2. Hay un doble fin, que el Filósofo llama fin “del que” y fin “por el que”; como si dijéramos, la cosa u objeto y el uso o disfrute de ella. El fin, por ejemplo, del avaro es el dinero y la adquisición del dinero. Pues bien, Dios es fin último de la criatura racional como objeto, y la bienaventuranza creada es fin último como uso, o mejor dicho, como fruición del objeto.

ARTÍCULO 4
Si en la bienaventuranza de Dios está incluida toda bienaventuranza
Dificultades. Parece que la bienaventuranza de Dios no abarca toda bienaventuranza.
1. Hay bienaventuranzas falsas. Pero nada en Dios puede ser falso. Luego la, bienaventuranza divina no abarca toda bienaventuranza.

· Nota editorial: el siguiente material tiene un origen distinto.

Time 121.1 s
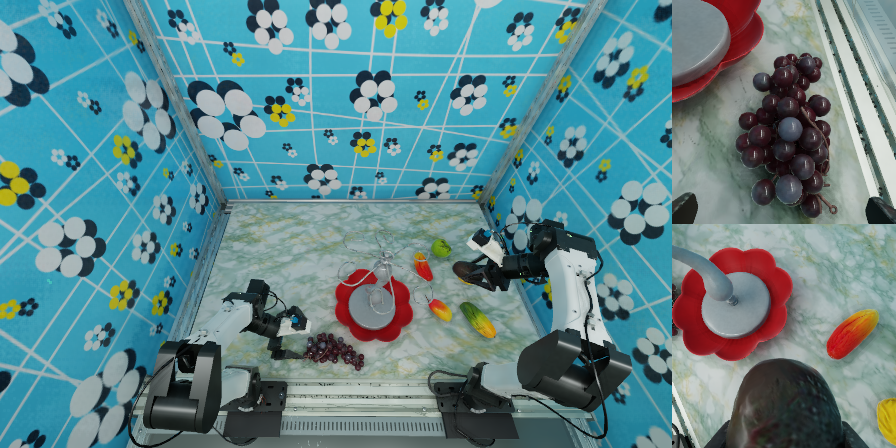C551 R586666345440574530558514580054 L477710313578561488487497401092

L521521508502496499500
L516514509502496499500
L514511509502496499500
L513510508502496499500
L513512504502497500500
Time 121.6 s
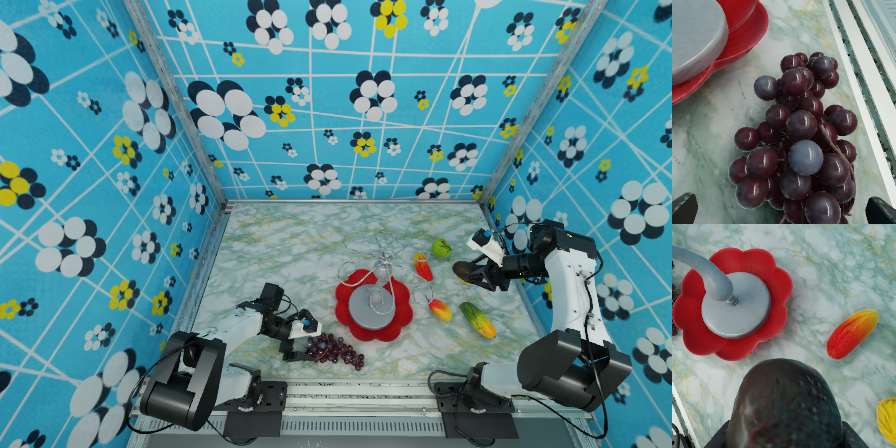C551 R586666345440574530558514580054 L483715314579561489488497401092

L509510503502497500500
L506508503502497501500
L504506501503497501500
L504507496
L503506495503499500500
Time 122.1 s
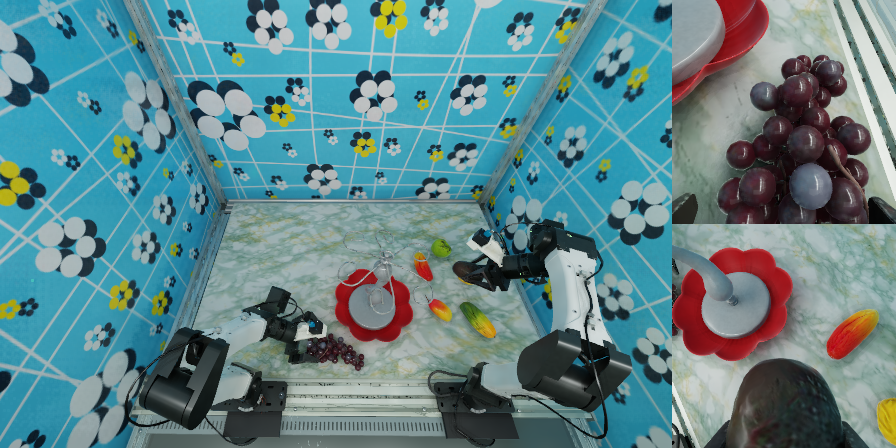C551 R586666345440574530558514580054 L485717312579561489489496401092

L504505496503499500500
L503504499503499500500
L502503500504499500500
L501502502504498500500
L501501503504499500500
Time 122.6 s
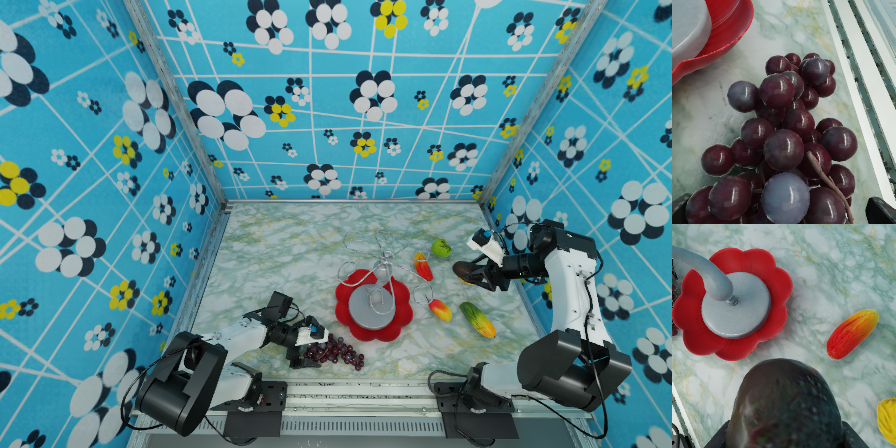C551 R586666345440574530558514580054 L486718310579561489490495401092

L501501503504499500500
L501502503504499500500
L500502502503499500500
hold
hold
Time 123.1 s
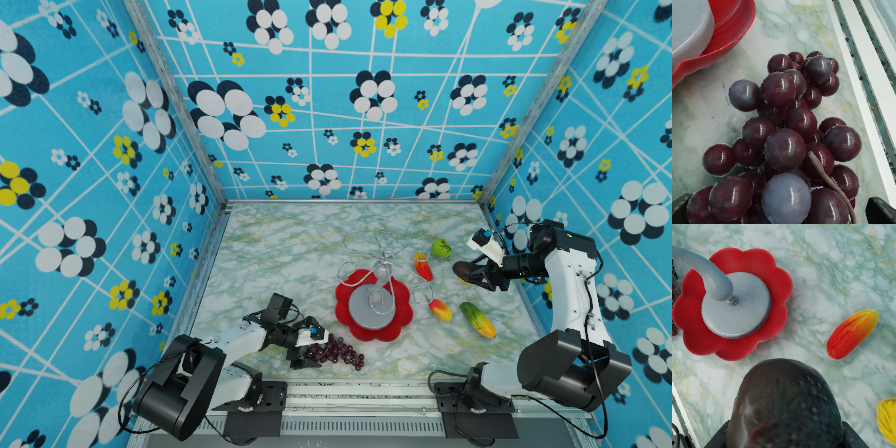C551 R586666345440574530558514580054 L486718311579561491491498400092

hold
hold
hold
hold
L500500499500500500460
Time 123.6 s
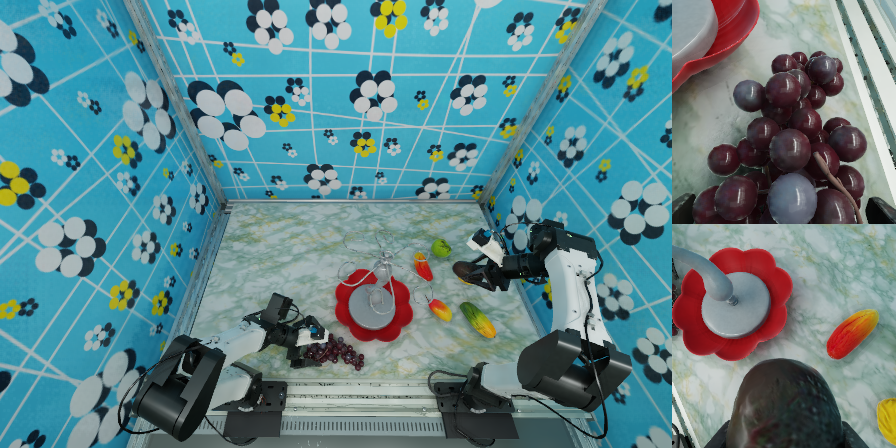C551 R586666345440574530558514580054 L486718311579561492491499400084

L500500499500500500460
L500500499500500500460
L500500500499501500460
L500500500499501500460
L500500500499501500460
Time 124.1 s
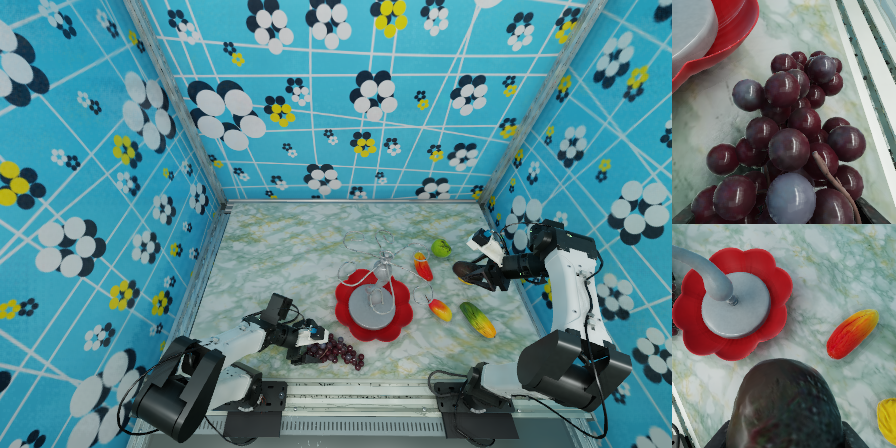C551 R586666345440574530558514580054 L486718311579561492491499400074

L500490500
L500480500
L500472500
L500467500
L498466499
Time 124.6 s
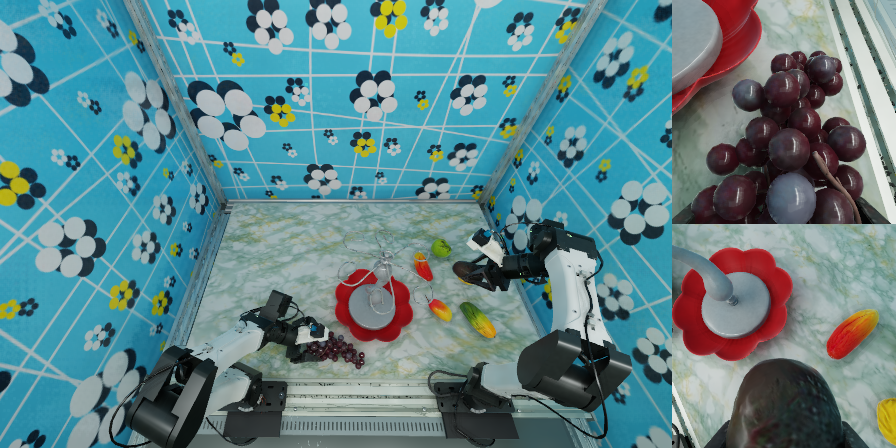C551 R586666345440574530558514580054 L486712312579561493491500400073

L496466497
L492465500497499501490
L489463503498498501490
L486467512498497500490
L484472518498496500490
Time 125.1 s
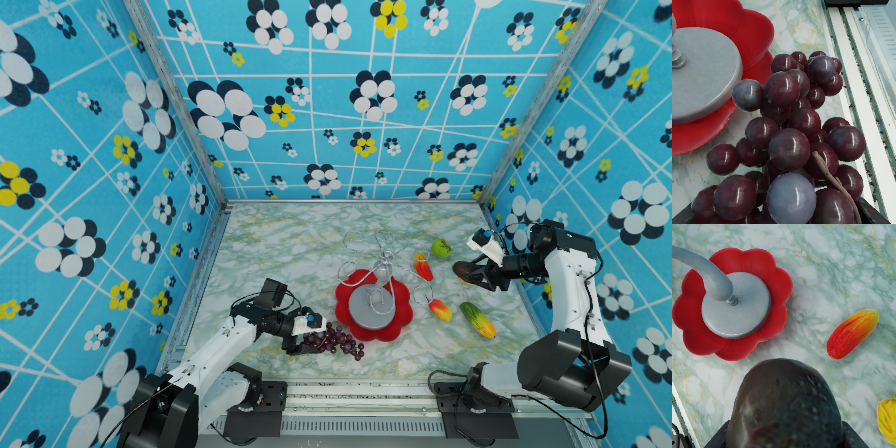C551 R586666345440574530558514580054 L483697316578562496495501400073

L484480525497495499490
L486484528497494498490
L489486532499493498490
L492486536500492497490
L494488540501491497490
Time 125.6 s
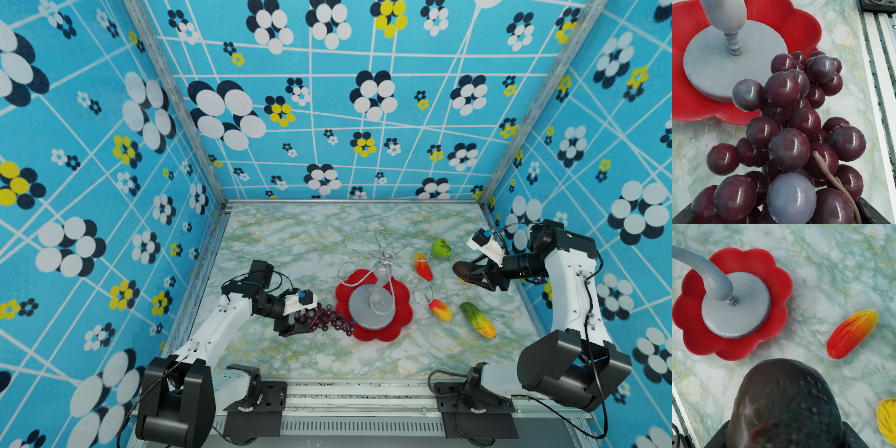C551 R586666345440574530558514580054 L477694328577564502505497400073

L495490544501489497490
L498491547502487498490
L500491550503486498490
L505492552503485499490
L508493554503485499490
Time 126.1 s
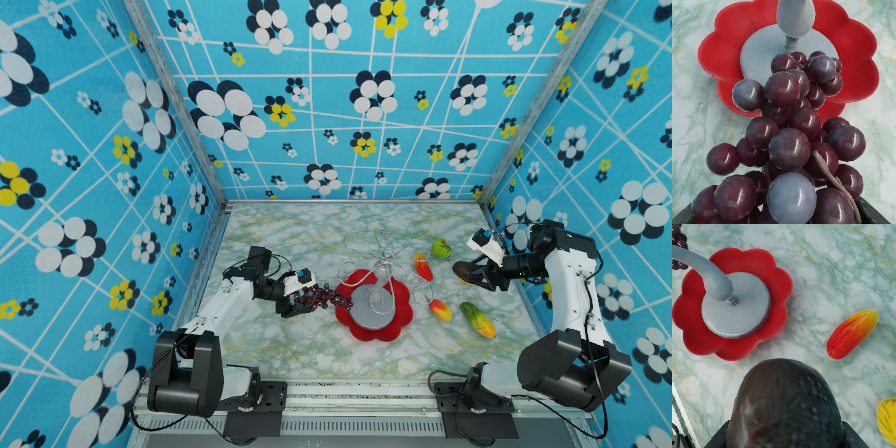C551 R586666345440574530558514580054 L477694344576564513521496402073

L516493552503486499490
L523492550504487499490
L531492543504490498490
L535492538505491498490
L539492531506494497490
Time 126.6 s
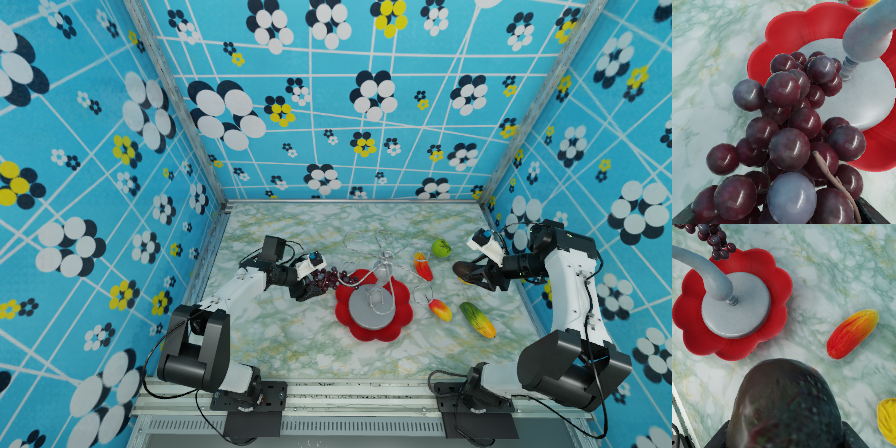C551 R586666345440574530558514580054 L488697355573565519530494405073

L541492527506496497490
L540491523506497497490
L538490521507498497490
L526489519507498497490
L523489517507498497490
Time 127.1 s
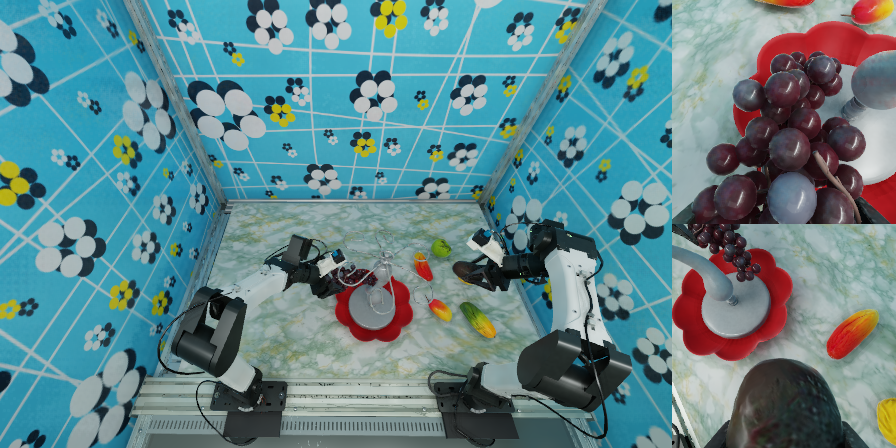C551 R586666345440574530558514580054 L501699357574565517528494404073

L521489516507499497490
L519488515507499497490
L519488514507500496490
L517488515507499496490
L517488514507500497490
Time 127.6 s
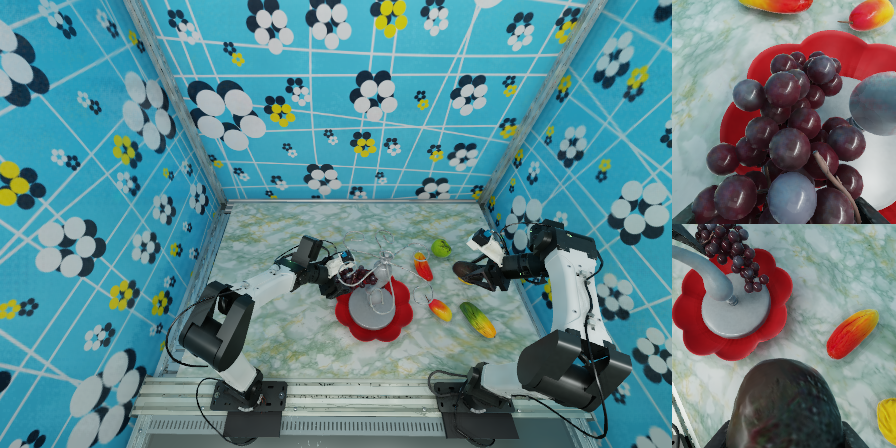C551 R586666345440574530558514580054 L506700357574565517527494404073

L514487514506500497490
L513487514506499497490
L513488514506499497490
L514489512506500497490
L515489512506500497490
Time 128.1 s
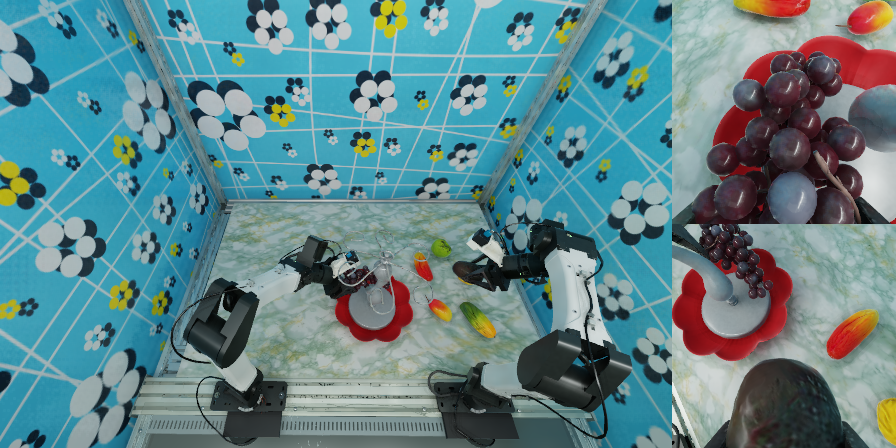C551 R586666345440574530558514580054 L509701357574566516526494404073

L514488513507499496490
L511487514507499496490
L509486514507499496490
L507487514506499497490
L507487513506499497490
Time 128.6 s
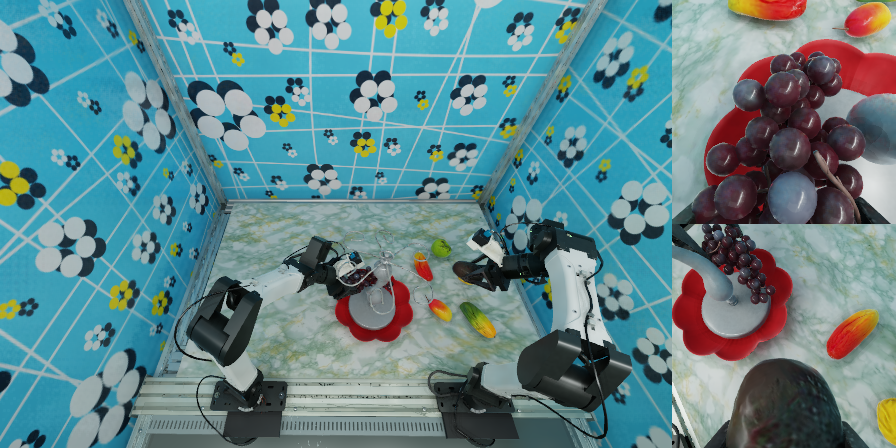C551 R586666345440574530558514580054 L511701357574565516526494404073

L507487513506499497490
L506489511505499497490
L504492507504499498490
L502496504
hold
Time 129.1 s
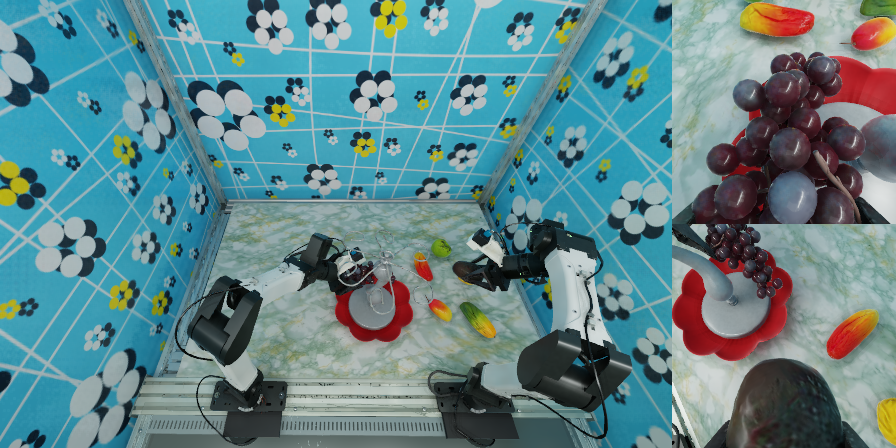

2. Hay cierta felicidad que consiste, según algunos, en cosas corpóreas, v. gr., en los placeres, en las riquezas y en otras parecidas, que no pueden darse en Dios, que es incorpóreo. Luego la bienaventuranza divina no incluye toda bienaventuranza.
Por otra parte, la bienaventuranza es una perfección. Pero la perfección divina incluye todas las perfecciones, según hemos visto (S.Th. 1, 4, 2). Luego la bienaventuranza divina incluye toda bienaventuranza.
Respuesta. Cuanto de deseable hay en cualquier clase de felicidad, todo preexiste de modo más elevado en la bienaventuranza divina. Por lo que se refiere a la felicidad contemplativa, tiene la contemplación continua y ciertísima de sí mismo y de todas las otras cosas, y en cuanto a la activa, tiene el gobierno de todo el universo. De la felicidad terrena, que, según Boecio, consiste en placeres, riquezas, poderío, dignidad y fama, por riqueza tiene la omnímoda abundancia que la riqueza promete; por poderío, la omnipotencia; por dignidad, el gobierno de todos los seres, y por fama, la admiración de todas las criaturas.
Soluciones. 1. En tanto una felicidad es falsa en cuanto no reúne las condiciones de la verdadera, y de este modo no está en Dios. Sin embargo, cuanto tenga de semejanza, por tenue que sea, con la verdadera felicidad, todo preexiste en la bienaventuranza divina.
2. Los bienes que en los seres corpóreos están corporalmente, en Dios están espiritualmente, como requiere su modo de ser.
Y en la materia de lo que pertenece a la unidad de la esencia divina baste con lo dicho (Cf. introducción cuestión 2).